The news was apparently on Monday: now the English news is full of it.
I first learned of the blacklist from Asiaone:
The naming and shaming of 43 poorly managed universities by the Education Ministry on Monday has spawned confusion and concern among universities, with some decrying the label or expressing worries about next year’s freshmen recruitment.
But a closer look and deliberate search finds the news everywhere.
Officials have said that an equal provision of funds to all schools would be a waste of taxpayer money and could end up as a lifeline for uncompetitive colleges. President Lee Myung-bak has also called for college restructuring as a condition for providing government money to universities.
In South Korea, 80 percent of higher education institutions are operated by private foundations that rely heavily on tuition for revenue.
The ministry said it has chosen the universities in consultation with advisory bodies based on the results of a university evaluation that used criteria, such as the employment rate of graduates, the yearly enrollment rate and the number of full-time instructors.
The Herald has copied the same press release as Yonhap.
The news has reached Malaysia, where Bermana reports:
The education ministry has selected 43 private universities that will have their subsidies partly cut or denied next year as part of a government drive to weed out poorly managed schools.
I find this big news especially as I just finished writing a big article saying that blacklists couldn’t happen here. I don’t exactly have egg on my face, but perhaps on my freshly washed jacket.

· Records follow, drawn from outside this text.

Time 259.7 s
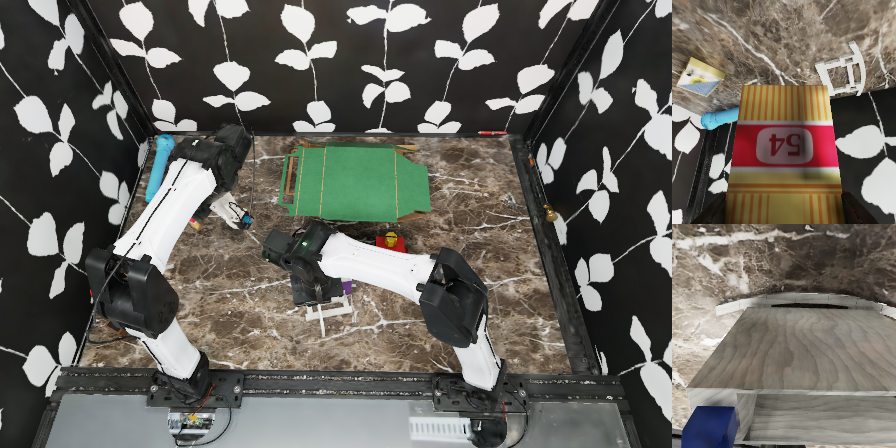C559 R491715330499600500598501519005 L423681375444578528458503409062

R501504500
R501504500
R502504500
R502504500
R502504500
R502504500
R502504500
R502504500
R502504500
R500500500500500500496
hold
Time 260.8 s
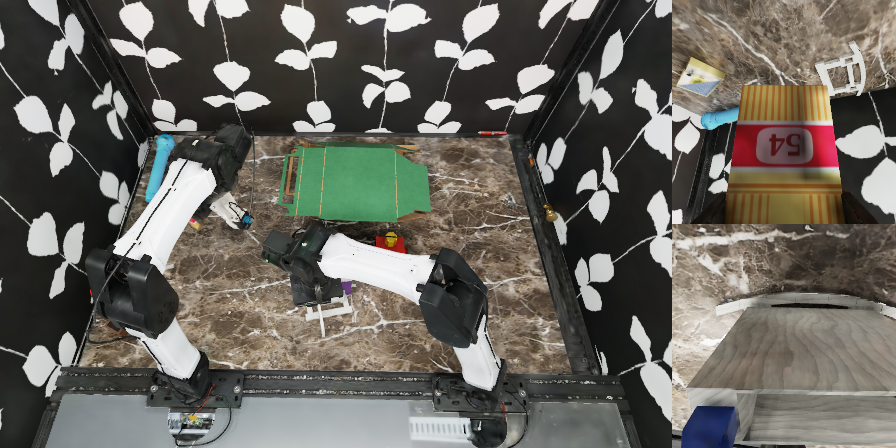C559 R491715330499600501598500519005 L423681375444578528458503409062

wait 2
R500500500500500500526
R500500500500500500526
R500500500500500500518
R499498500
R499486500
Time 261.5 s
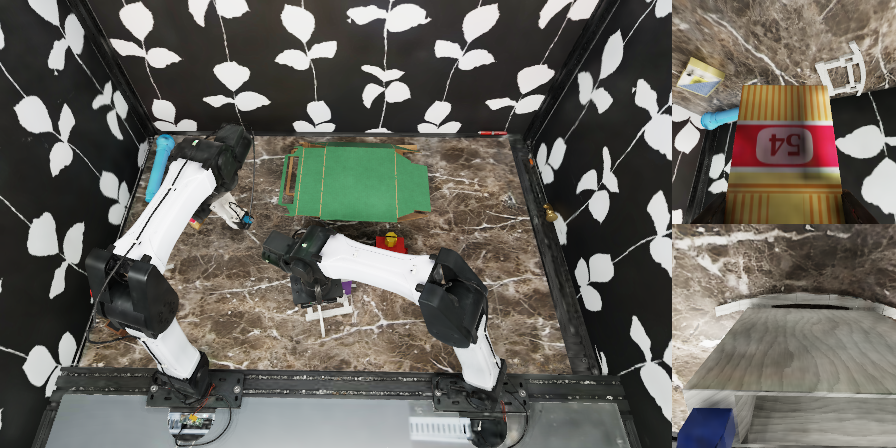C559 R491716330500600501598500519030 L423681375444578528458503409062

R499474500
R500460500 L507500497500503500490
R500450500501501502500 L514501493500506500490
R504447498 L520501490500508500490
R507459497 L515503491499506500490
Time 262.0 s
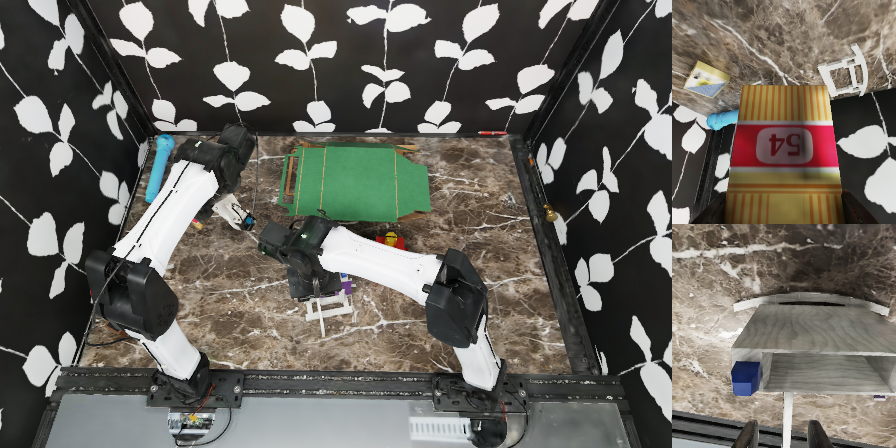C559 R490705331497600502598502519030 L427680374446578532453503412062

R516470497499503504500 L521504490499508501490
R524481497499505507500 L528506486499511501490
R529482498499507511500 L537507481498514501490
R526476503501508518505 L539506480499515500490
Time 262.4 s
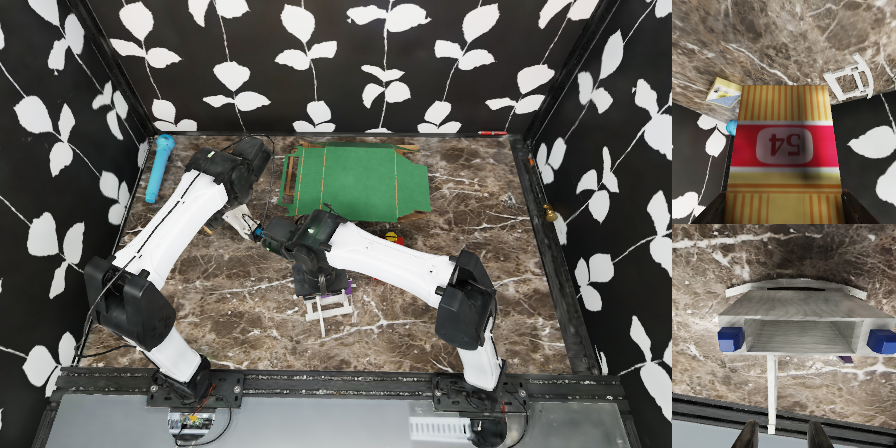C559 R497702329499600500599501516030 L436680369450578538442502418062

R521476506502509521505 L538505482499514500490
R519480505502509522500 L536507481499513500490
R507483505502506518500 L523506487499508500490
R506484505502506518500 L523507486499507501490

My old university is on the list, which I cannot find in full anywhere – Asiaone names a handful of the schools in question. I hope that my friends are okay, or will be okay during the next semester. Time to dust off those resumes!
UPDATED: I wrote this is sort of rush-to-press. I don’t know, maybe I was trying to scoop other K-bloggers for some reason. Anyway, there is more news this morning, but i am again in a rush as I must leave for work.
The Times has two articles that don’t integrate well.
Religious schools were also displeased with the ministry.
“Fifteen of 21 religious colleges boycotted the survey because they couldn’t trust the government’s evaluation criteria,” a spokesman for Holy People University in Cheonan, South Chungcheong Province, said asking not to be named. “Is it sensible to assess religious schools with the employment rate? Students choose us to study religion and become religious leaders, not to get a job.
Curiously, none of the 15 schools run by religious organizations are on the list.
I still have not seen a full list but am looking for one. Any commenters know where to find one?